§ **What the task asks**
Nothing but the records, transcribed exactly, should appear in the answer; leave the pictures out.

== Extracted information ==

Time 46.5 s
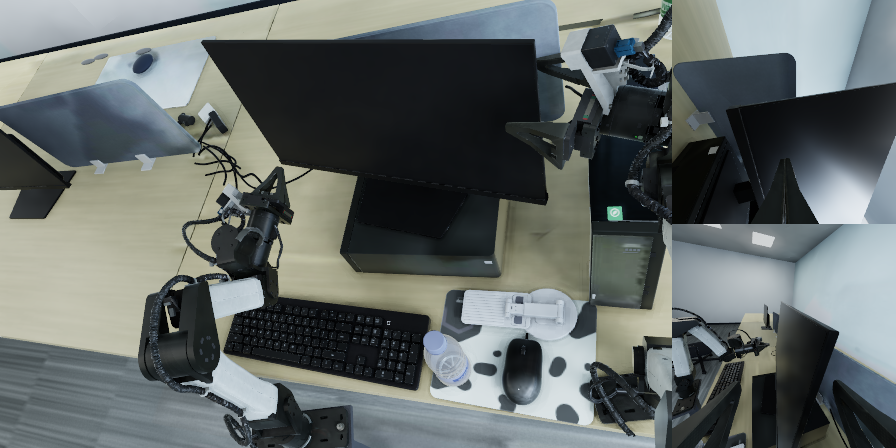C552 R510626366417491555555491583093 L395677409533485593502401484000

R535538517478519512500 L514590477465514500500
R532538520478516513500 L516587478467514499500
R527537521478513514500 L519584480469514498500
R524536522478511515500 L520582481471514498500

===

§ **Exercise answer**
Time 46.5 s
C552 R510626366417491555555491583093 L395677409533485593502401484000

R535538517478519512500 L514590477465514500500
R532538520478516513500 L516587478467514499500
R527537521478513514500 L519584480469514498500
R524536522478511515500 L520582481471514498500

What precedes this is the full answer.